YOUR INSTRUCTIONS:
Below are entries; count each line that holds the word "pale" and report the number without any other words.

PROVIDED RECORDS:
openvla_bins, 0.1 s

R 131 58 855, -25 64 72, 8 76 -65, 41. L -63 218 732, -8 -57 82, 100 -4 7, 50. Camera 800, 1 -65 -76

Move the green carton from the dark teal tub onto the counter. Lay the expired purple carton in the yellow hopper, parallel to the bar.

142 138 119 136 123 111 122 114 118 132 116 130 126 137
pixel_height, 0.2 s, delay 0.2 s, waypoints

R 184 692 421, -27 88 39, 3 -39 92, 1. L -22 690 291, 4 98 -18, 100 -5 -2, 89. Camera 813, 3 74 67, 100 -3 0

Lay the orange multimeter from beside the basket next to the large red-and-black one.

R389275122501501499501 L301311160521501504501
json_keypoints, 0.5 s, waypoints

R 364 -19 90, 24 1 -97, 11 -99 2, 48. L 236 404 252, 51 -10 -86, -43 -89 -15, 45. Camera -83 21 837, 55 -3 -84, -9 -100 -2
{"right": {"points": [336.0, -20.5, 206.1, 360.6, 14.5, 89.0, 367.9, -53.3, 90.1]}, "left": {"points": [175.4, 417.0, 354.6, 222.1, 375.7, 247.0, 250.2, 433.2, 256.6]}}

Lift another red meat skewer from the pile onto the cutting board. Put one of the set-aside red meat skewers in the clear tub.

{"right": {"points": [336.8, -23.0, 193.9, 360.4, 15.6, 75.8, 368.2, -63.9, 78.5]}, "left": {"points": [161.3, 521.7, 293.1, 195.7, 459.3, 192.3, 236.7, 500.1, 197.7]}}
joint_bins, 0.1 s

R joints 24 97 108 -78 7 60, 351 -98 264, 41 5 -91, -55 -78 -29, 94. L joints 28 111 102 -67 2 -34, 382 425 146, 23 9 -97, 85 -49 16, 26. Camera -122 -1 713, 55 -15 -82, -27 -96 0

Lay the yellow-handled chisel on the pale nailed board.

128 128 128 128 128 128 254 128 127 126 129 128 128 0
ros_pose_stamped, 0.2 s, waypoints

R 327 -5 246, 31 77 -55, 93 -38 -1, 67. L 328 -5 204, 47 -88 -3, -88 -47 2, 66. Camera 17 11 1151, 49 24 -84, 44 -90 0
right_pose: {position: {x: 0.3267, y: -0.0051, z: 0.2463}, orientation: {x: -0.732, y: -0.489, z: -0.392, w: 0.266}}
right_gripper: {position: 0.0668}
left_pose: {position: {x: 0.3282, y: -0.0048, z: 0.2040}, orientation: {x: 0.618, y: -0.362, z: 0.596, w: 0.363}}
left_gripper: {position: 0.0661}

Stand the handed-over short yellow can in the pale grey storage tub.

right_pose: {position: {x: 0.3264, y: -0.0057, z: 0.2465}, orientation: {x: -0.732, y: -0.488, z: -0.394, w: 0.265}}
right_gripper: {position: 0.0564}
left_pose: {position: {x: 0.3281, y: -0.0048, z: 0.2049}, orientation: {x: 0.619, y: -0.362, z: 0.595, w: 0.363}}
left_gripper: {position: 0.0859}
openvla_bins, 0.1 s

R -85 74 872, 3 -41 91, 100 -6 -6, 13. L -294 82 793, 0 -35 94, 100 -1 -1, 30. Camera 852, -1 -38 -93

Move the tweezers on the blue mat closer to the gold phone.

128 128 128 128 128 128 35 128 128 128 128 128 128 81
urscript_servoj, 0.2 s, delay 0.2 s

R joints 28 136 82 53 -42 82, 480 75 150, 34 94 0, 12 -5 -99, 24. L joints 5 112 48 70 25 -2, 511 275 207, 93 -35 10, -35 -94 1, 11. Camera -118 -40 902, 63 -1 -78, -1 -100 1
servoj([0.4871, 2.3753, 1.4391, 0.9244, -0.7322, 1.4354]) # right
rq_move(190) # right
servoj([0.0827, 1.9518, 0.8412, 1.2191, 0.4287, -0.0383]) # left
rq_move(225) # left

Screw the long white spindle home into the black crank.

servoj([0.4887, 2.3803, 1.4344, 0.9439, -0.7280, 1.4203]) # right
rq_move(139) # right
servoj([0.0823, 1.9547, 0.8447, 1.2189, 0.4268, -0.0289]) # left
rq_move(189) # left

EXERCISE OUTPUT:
2